BKV infections most often happen during early childhood, usually without any detectable symptoms. After infection, the virus goes into a dormant state, known as latent infection, in the genitourinary tract and can be reactivated if the patient is receiving immunosuppressive drugs or has a compromised immune system, like that associated with a diagnosis of SLE.

It is this dormant state with the threat of reactivation that researchers from the University of Florida Health wanted to explore in an effort to understand if SLE pediatric patients, with their already compromised immune system, could be at a higher risk of BKV reactivation, and the complications it may cause, namely severe renal dysfunction brought on by ureteric stenosis and hemorrhagic cystitis.

This is the first study to look at the prevalence of BK viruria or viremia in children with SLE. To accomplish the research aims, the investigators enrolled 32 pediatric SLE patients and took urine and blood samples from each patient at three-month time intervals up to one year after enrollment. The data analyzed included BKV detected in samples, clinical characteristics and medication history.

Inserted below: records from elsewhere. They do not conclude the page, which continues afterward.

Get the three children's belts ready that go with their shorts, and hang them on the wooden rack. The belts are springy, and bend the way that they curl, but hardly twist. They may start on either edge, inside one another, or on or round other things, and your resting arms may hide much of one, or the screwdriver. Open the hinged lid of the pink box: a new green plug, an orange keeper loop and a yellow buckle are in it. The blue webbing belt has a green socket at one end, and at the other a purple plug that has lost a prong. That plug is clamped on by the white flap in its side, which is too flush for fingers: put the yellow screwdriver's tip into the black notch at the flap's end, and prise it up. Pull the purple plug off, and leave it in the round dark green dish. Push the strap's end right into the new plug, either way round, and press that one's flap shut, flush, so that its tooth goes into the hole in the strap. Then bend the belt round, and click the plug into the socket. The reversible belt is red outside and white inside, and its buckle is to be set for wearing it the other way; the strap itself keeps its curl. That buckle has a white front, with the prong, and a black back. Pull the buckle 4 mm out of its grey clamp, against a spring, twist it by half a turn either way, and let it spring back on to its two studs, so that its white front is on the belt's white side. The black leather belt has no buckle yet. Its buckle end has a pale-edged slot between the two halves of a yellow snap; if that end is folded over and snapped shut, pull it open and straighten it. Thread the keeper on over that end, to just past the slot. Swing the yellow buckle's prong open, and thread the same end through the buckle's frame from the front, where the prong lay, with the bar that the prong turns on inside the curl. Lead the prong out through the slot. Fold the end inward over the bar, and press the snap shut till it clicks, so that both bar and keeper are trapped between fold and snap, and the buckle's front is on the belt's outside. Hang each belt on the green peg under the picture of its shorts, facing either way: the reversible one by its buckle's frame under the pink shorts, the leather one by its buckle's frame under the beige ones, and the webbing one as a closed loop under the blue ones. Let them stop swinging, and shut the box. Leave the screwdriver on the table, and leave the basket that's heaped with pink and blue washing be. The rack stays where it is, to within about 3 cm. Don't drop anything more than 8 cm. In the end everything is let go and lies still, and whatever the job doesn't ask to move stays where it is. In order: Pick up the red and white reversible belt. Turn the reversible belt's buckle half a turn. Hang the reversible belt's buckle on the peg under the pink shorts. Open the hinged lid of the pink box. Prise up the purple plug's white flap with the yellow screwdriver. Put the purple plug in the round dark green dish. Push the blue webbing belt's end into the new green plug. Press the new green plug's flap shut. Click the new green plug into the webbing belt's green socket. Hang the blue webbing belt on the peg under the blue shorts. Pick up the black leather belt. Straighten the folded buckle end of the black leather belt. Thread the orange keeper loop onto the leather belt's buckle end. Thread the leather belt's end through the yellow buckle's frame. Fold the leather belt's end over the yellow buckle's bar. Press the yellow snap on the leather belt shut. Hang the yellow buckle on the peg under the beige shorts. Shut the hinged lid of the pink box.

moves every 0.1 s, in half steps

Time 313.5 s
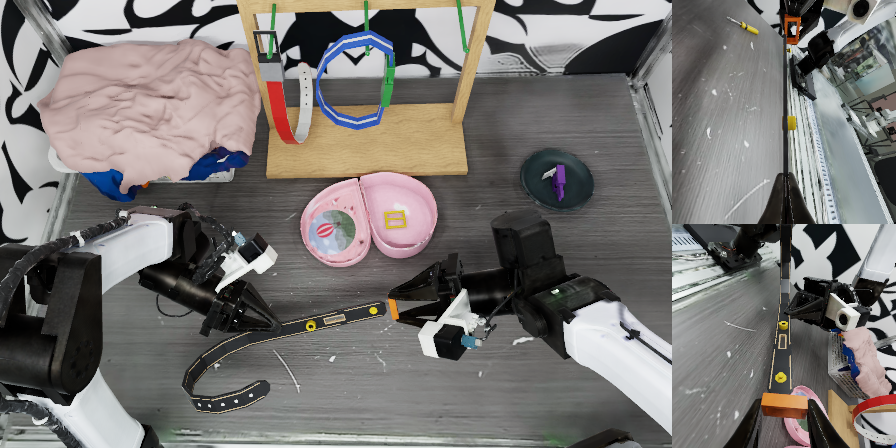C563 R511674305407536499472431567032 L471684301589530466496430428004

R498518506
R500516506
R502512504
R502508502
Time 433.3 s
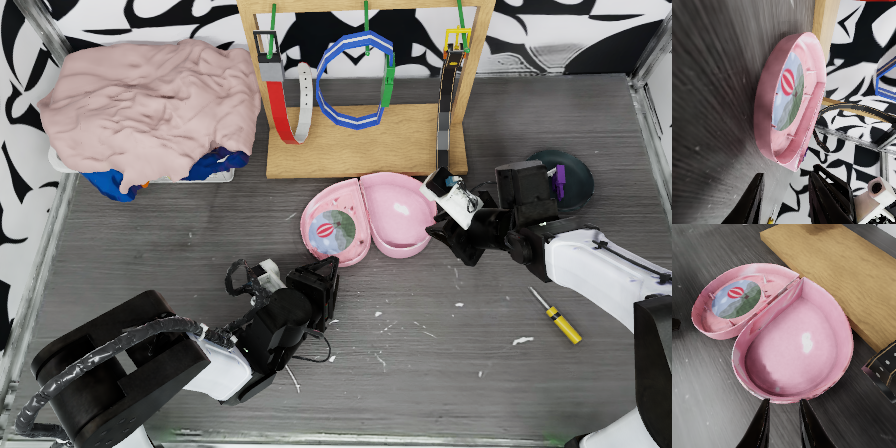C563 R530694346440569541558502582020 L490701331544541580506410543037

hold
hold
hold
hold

The results showed that during the enrollment period, 3.1% (one out of 32) of the study patients had BKV in their urine, known clinically as viruria; and 6.2% (two out of 32) of the study patients had BKV in their blood, known clinically as viremia. Throughout the study timeline these numbers changed so that by the end, three patients had viruria, five had viremia, and four had both viruria and viremia.  

Of the 12 patients with BKV reactivation, only one was positive for the minimal detectable amounts of blood in the urine, known as  microscopic hematuria. All others showed no observable symptoms.

The investigators observed no significant clinical difference between the study patients who did and did not have BKV reactivation regarding medication history and clinical characteristics.

“The current era of immunosuppression has begun to utilize more biologics, and children who have SLE are exposed to such agents at a younger age,” the researchers wrote. “Our study suggests that pediatric patients with SLE have BK viremia and/or viruria at a higher rate than the general healthy population, although the significance of the reactivation and viral level is unclear. The influence of immune-modulatory drugs on BKV reactivation is still uncertain.”

The researchers noted that due to the sample size of their study population, a larger study with a potential for a greater generalizability of the results is needed to thoroughly investigate the “interplay amongst BK virus, immunosuppression and dysregulated immune system”  in the SLE pediatric population.

Such a study may lead to better guidelines on the proper diagnosis and treatment of BKV in these patients.